Bill Cosby the Hero

By David Mills Published on April 27, 2018

He lived in my town for a while, which we thought was kind of cool, since he was so famous and so loved. Bill Cosby worked on a doctorate in education at the University of Massachusetts. Friends would excitedly report the rare Cosby sighting. We had America’s beloved uncle in town.

Who was, it turns out, a sexual predator. A really horrible one. Yesterday a court convicted him of three felonies: “penetration with lack of consent, penetration while unconscious, and penetration after administering an intoxicant.” That’s just one woman, among the 50-some who say he did the same thing to them. The New York Times noted that “In recent years, Mr. Cosby, 80, had admitted to decades of philandering, and to giving quaaludes to women as part of an effort to have sex.”

And he was America’s beloved uncle.

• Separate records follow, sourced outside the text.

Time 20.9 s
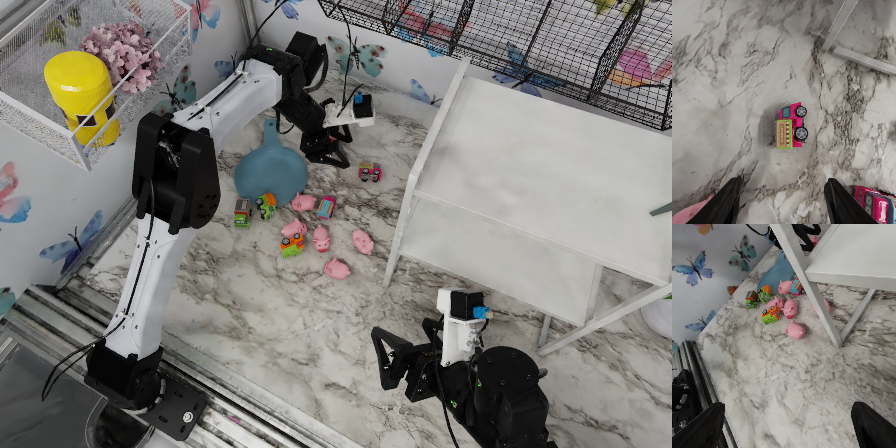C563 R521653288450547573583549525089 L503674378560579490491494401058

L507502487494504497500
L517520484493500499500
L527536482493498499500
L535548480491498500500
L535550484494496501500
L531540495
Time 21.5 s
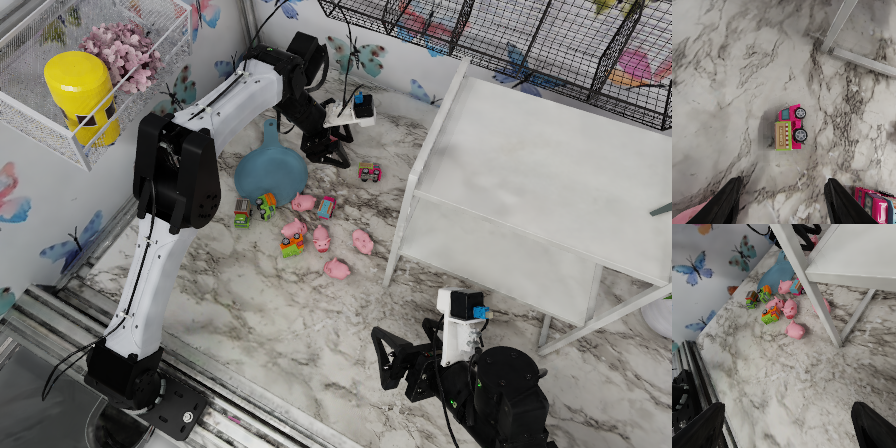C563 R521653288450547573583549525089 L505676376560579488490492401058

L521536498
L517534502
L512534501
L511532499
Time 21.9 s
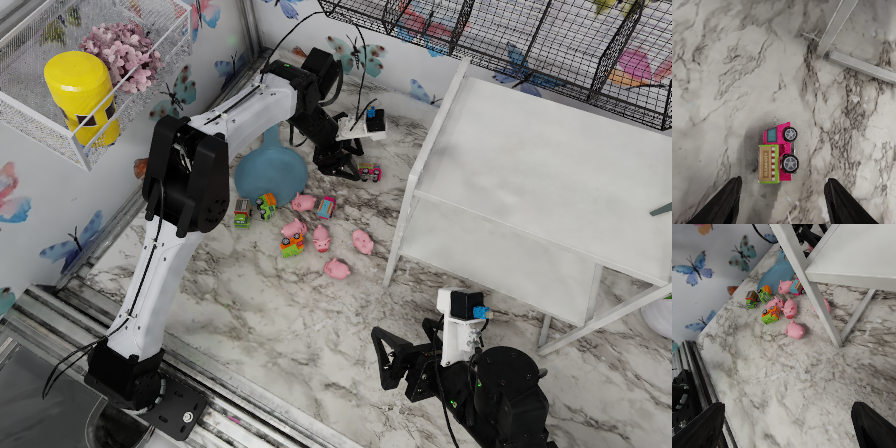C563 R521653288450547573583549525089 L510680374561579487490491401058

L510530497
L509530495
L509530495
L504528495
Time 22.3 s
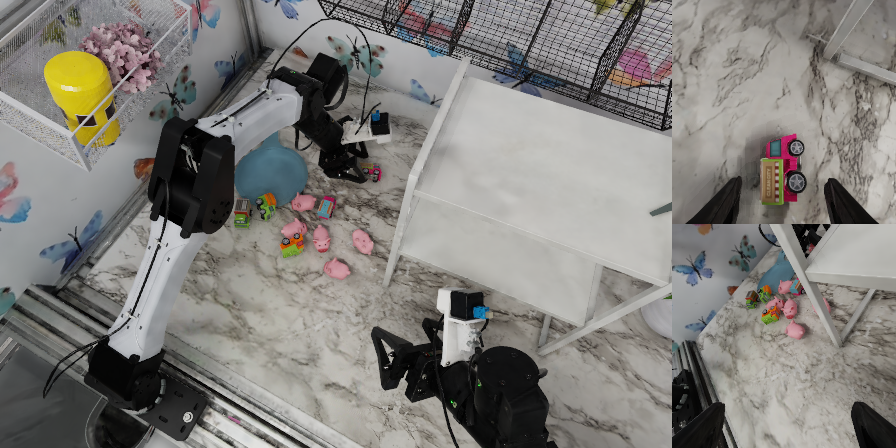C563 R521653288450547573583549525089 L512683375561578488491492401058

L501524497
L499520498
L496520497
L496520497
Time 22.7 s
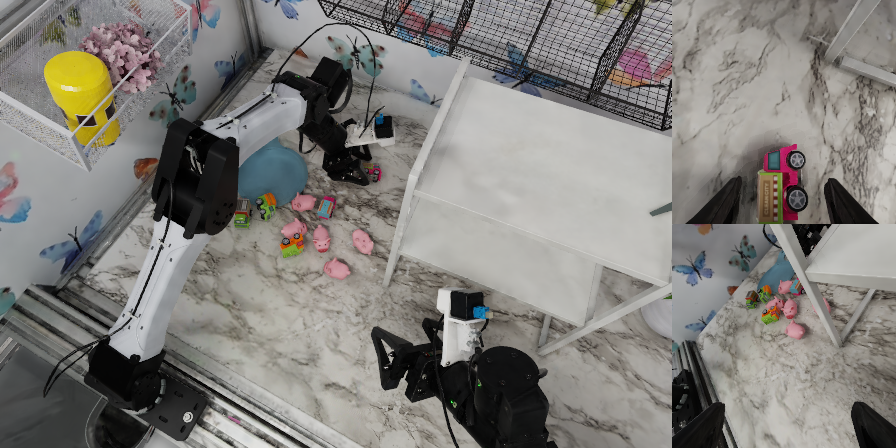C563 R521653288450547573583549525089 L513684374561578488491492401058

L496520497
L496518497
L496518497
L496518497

Look at the headline of this story from June, 2014, fewer than four years ago: “Bill Cosby Tops List of Most Admired Fathers in America According to New Poll.”

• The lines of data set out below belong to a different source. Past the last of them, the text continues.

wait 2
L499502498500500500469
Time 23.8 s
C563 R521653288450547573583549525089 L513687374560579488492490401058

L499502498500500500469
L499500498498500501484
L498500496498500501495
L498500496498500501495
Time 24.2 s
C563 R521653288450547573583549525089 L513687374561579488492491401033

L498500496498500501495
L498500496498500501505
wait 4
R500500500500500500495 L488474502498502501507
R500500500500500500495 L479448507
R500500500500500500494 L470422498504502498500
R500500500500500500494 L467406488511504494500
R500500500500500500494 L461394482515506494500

Cosby’s real history offers a lesson, but it’s not an easy one. Don’t believe the world’s story. Don’t take its heroes as your heroes. Question what the world tells you, and don’t take the public image at face value. Don’t, for example, assume America’s uncle and most admired father lives a virtuous life.

Look at the world’s story a lot more cynically than you’d like to. Because what we see is only a picture, created by people who tell lies for a living.

The World’s Story

The world lies. Consciously, purposely, unabashedly, psychopathically. A massive, sophisticated, utterly unprincipled industry works without stopping to make you believe things that are not true. That wicked people are lovely people, for example. Vast amounts of money are to be made through creating public heroes. Vast amounts of power are to be gained. A lot of people invest themselves in making sure you believe those “heroes” truly live heroically.

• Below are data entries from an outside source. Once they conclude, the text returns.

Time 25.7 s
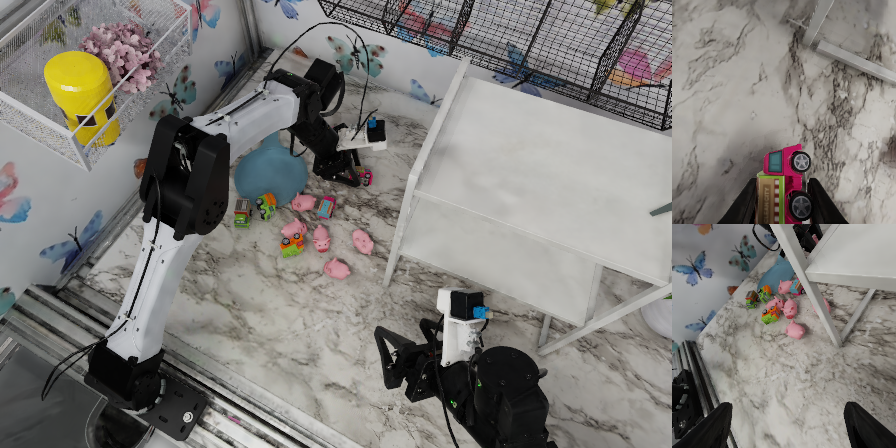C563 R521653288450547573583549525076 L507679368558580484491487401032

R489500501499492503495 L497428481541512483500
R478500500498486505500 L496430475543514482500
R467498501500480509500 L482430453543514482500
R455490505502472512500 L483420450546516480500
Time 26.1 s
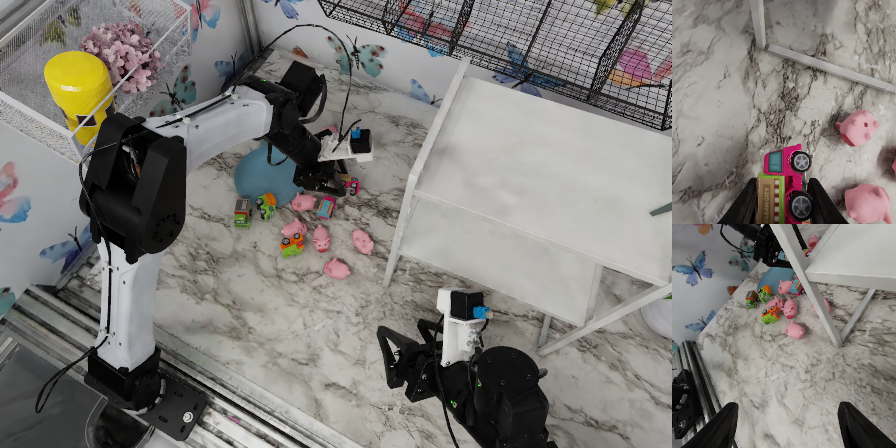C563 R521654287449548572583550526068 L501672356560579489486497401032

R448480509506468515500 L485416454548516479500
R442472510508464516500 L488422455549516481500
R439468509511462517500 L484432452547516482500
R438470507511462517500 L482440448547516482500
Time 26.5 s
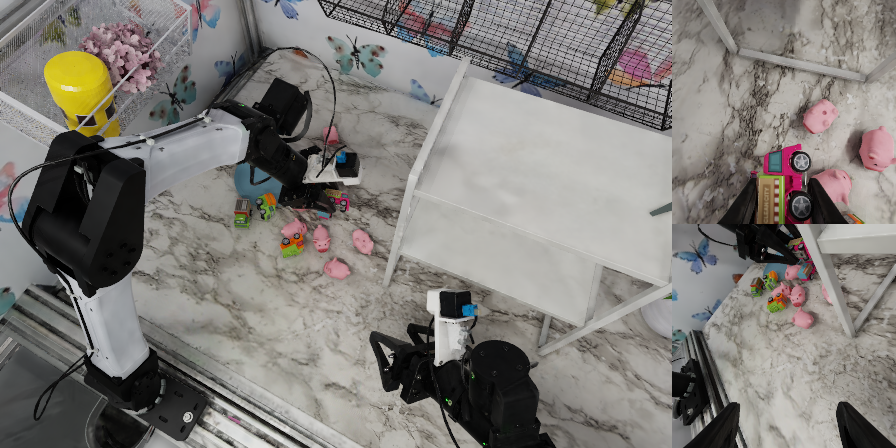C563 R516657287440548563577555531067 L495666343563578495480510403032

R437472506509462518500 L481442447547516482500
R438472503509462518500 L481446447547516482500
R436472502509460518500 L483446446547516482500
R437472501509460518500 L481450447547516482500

Worse, we invest ourselves. We want heroes. We want the same heroes everyone else has. You and I want to think nice thoughts about people. We don’t want to be cynical. People don’t like cynics. Imagine that in 2014 when America made Bill Cosby its favorite dad, you told your co-workers or your Bible study that we don’t know what he’s really like and that for all we know he could be a rapist. They’d call you a jerk or a crank. Bill Cosby? Everyone loves Bill Cosby!

You want to see how this works in Hollywood? Watch the classic Betty Davis movie All About Eve. Read histories of the movie industry like Scandals of Classic Hollywood. Look at how many people, including the industry’s best and brightest, covered up for Harvey Weinstein, and a lot of guys nearly as bad. Note how many of his enablers got away with it — Hi Meryl! — thanks to their expert spin doctors and a media who needs them.

Want to see how it works in politics? Look at my recent congressman Tim Murphy. A pro-life hero‚ right up to the day the local newspaper revealed that he wanted his girlfriend to abort their child. He was, by the way, cheating on his wife. When the girlfriend called him on his hypocrisy in making pro-life statements, he wrote back, “I’ve never written them. Staff does them. I read them and winced.” Turned out he was also notoriously abusive to his staff. But who knew? We thought he was one of the good guys. We could only see the image he and his people created.

Scripture Tells Us

Scripture teaches this, but we don’t really listen. As I said, no one wants to be a jerk or a crank. The Psalmist tells us, “Put not your trust in princes,” because they can’t be trusted. “Do not look on appearance or on stature,” or riches and public image, the Lord says in I Samuel. “Man looks on the outward appearance” and gets it wrong.

The famous passage in Isaiah we take as a prophecy of our Lord says He has “no form or majesty that we should look at him, and no beauty that we should desire him.” We wouldn’t even recognize the Son of God, because He doesn’t look the way we expect a superstar or a superhero to look. He looked even less like that on the Cross.

Jesus saw the same thing. He said to the great and good of His day: “Woe to you, scribes and Pharisees, hypocrites! For you are like whitewashed tombs, which outwardly appear beautiful, but within are full of dead people’s bones and all uncleanness.” That’s what He thought of the religious ruling class.

Don’t make heroes of the world’s heroes. Some will actually be heroes and some will be monsters like Bill Cosby. You won’t know which is which. The world is that good at telling lies. God’s people live as strangers in a strange land, resident aliens, people who are just passing through. On the way, like the Israelites, we must keep ourselves free of the local gods, the local heroes.

We have our own. The Lord Himself. And all the great saints who’ve gone before us, and all the saints we know.